Let l = length, w = width
Perimeter: 2l + 2w = 28, so l + w = 14
Area: lw = 45
From first equation: l = 14 - w
Substitute: (14 - w)w = 45
14w - w² = 45
w² - 14w + 45 = 0
(w - 9)(w - 5) = 0
w = 9 or w = 5
Corresponding lengths: l = 5 or l = 9
Answer: 9 cm by 5 cm
8. The difference of two numbers is 3, and the sum of their squares is 89. Find the numbers.

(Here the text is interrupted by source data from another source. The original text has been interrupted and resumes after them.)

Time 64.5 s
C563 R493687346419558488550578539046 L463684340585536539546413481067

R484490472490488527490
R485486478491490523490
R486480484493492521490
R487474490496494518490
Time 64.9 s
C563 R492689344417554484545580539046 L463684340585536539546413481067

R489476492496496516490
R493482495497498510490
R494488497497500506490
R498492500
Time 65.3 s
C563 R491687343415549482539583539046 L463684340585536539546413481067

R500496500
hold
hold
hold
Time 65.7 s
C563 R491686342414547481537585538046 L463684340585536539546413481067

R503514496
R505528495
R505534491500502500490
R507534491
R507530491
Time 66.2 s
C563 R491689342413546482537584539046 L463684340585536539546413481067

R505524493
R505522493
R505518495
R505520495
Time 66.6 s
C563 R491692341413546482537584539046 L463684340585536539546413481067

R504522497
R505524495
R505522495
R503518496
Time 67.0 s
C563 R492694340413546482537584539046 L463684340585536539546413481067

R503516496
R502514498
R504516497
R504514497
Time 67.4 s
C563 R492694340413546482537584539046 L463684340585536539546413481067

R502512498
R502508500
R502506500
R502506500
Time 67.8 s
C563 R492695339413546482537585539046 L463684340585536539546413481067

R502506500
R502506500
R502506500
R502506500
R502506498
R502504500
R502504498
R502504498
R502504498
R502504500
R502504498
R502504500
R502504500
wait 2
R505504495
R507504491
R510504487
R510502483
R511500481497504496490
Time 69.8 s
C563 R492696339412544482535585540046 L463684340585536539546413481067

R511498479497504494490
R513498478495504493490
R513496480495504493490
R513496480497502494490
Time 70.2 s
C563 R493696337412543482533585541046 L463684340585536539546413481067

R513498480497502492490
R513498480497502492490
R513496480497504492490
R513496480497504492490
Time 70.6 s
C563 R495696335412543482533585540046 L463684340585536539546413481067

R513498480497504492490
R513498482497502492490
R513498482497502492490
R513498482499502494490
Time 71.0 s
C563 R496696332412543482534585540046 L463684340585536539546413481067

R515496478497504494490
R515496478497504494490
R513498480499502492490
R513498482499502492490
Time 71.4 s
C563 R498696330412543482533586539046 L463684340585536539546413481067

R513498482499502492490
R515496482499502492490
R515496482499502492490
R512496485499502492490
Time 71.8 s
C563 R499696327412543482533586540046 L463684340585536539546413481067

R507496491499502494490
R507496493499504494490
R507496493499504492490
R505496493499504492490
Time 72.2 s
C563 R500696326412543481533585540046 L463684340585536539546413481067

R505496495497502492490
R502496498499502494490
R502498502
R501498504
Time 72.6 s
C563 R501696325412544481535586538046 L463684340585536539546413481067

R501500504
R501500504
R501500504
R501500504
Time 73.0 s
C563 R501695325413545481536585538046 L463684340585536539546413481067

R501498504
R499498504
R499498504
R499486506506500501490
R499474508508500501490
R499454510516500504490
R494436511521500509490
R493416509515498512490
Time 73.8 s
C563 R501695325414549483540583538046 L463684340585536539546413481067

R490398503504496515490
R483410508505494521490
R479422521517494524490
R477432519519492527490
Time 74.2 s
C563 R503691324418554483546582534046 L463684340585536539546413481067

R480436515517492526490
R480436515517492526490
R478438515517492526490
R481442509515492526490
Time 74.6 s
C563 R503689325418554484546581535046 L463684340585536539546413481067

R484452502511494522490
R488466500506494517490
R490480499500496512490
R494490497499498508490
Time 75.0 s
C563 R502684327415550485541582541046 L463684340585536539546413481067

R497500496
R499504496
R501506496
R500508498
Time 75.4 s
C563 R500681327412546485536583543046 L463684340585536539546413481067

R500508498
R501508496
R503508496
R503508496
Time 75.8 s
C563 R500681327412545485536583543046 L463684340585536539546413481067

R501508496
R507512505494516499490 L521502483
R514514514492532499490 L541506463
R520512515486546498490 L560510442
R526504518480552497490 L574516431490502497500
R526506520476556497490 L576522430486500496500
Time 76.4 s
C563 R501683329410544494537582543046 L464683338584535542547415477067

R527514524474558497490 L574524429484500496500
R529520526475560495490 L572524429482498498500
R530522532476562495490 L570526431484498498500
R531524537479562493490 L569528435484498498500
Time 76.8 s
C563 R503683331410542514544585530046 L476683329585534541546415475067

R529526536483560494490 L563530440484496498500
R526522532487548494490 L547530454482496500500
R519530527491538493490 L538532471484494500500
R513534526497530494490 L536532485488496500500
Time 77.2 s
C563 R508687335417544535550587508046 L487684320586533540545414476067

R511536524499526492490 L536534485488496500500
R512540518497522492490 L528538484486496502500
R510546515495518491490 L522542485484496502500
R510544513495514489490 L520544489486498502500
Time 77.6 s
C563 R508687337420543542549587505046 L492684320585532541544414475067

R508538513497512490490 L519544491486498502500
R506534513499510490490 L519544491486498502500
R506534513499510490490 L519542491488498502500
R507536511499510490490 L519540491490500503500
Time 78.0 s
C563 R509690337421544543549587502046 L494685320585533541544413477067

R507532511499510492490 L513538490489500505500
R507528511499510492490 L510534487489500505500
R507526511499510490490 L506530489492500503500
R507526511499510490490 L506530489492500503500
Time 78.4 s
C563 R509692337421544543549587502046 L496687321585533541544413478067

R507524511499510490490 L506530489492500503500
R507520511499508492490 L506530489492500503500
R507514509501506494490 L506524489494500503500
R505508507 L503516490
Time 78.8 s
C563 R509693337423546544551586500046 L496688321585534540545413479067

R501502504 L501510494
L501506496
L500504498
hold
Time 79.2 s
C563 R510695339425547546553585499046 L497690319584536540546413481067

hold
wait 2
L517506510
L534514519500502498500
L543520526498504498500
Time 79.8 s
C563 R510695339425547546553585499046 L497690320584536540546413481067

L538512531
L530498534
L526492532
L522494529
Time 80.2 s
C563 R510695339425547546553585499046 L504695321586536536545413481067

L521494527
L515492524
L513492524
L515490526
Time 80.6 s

Let x and y be the numbers
x - y = 3
x² + y² = 89
From first equation: x = y + 3
Substitute: (y + 3)² + y² = 89
y² + 6y + 9 + y² = 89
2y² + 6y - 80 = 0
y² + 3y - 40 = 0
(y + 8)(y - 5) = 0
y = -8 or y = 5
When y = 5: x = 5 + 3 = 8
When y = -8: x = -8 + 3 = -5
Numbers: 8 and 5 (or -5 and -8)
Common Mistakes to Avoid:
- Forgetting to check if solutions satisfy the domain restrictions (e.g., x ≥ 0 for √x)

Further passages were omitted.